Here's a very fast no-wraparound texture mapper. It uses the ADC trick twice. Note that the carry flag is maintained around the loop every iteration; unfortunately the 'and' required for wraparound textures clears the carry flag (uselessly). EBX and EDX contain u & v in their bottom 8 bits, and contain the fractional parts of v & u in their top bits (note they keep the _other_ coordinate's fractional parts).
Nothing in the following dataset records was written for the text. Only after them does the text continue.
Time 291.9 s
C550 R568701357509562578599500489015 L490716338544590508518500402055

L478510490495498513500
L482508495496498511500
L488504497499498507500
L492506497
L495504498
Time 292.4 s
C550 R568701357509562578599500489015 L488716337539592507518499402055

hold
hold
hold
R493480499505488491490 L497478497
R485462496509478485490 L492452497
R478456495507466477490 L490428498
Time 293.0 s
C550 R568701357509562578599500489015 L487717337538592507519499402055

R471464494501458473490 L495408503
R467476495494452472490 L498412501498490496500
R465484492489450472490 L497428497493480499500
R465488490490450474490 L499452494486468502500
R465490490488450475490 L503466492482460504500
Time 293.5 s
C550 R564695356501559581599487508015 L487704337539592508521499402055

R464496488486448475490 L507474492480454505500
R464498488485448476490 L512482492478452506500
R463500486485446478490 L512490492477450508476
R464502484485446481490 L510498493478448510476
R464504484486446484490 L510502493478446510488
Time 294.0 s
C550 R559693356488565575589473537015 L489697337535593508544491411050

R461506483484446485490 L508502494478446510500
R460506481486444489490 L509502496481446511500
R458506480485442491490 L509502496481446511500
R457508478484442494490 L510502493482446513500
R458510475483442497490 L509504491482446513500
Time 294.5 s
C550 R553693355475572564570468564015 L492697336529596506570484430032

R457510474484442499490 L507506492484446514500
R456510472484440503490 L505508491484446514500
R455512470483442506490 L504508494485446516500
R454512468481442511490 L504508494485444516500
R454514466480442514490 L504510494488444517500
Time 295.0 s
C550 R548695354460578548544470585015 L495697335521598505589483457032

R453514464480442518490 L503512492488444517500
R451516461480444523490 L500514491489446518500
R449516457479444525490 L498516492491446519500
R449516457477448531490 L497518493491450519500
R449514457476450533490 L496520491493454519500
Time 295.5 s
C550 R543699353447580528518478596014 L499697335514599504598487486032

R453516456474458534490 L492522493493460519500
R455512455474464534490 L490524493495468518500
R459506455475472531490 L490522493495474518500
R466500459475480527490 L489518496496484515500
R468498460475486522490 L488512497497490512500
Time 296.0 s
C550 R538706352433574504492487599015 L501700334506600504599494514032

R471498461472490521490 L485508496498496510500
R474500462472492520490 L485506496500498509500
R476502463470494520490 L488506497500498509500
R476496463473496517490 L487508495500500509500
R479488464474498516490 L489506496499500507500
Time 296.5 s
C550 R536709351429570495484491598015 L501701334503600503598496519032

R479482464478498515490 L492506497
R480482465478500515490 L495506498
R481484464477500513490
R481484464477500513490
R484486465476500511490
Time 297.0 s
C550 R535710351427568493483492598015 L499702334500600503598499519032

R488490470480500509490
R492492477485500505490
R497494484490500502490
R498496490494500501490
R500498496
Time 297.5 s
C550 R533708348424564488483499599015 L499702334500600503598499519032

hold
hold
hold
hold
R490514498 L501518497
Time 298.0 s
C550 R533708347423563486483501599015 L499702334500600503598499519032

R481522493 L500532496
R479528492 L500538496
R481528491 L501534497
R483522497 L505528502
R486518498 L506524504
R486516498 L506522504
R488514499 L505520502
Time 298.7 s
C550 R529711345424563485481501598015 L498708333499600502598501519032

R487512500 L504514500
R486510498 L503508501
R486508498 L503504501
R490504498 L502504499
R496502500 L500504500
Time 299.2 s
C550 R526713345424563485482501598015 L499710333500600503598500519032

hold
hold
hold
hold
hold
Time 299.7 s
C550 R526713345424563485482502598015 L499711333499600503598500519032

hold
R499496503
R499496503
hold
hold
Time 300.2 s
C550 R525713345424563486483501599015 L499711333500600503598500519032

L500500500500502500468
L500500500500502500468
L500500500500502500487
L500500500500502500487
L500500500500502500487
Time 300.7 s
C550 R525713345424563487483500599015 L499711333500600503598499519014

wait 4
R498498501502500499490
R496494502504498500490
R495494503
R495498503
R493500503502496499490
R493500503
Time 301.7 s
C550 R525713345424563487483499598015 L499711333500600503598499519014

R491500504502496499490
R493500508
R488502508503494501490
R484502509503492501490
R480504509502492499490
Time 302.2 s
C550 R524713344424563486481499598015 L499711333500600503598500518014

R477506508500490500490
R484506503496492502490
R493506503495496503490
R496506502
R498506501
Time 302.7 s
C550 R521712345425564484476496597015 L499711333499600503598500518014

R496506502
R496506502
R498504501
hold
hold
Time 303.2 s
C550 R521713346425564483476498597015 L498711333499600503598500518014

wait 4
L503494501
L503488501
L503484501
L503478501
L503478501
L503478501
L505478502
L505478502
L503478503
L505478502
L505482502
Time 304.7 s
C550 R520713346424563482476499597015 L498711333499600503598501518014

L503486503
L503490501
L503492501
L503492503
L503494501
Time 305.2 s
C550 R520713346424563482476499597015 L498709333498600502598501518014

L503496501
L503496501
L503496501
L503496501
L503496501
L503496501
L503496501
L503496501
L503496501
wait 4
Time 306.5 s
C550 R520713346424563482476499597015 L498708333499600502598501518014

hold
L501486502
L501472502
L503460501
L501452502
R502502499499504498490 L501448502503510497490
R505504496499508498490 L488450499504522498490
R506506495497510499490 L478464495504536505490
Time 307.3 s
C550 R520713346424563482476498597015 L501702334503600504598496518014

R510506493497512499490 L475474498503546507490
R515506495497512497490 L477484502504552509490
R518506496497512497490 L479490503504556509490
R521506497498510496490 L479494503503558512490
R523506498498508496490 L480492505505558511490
You have to have prepped the carry flag first; if you can't figure this technique out, don't sweat it, or look to see if someone else has a more clear discussion of how to do fast fixed-point walks using 32-bit registers.

This loop is longer because it does two pixels at a time.

 loop7   mov  al,[bx]       ; get first sample
         adc  edx,esi       ; update v-high and u-low
         adc  ebx,ebp       ; update u-high and v-low
         mov  bh,dl         ; move v-high into tmap lookup register
         mov  ah,[bx]       ; get second sample
         adc  edx,esi
         adc  ebx,ebp
         mov  bh,dl
         mov  es:[di],ax    ; output both pixels
         inc  di            ; add 2 to di without disturbing carry
         inc  di
         dec  cx
         jnz  loop7

I went ahead and 486-optimized the stosw/loop at the end to make cycle-counting easier. All of these instructions are single cycle instructions, except the branch, and the segment-override. So you're looking at roughly 15 cycles for every two pixels. Your caching behavior on the reads and writes will determine the actual speed. It can be unrolled another time to further reduce the loop overhead; the core operations are 9 instructions (10 cycles) for every two pixels. Note the "inc di/inc di", which protects the carry flag. If you unroll it again, four "inc di"s will be required. Unroll it another time, and you're better off saving the carry flag, adding, and restoring, for example "adc ax,ax/add di,8/shr ax,1", rather than 8 "inc di"s.

Lost My Shape (trying to act casual)

Non-rectangular polygons are trivial under this system. Some approaches require you to specify the (u,v) coordinates for each of the vertices of the polygon. With this technique, you instead specify the 3D coordinates for three of the "vertices" of the texture map. So the easiest way of handling a texture of a complex polygon is simply to use a square texture which is larger than the polygon. For example:

P1                       P2
  x    B  _______  C    x
        /         \
      /             \
  A /                 \
    \                 / D
      \             /
        \ _______ /
  x    F           E
P3

Now, we simply define the texture map such that P is P1, M is P2-P1, and N is P3-P1. Then, if our texture looks like this:

    u=0        u=1
     ------------
v=0 |..XXoooooo..
    |.XXXXoooooo.
    |XXXXXXoooooo
    |.XXXXXXoooo.
v=1 |..XXXXXXoo..

Then the regions marked by '.' in the texture map will simply never be displayed anywhere on the polygon.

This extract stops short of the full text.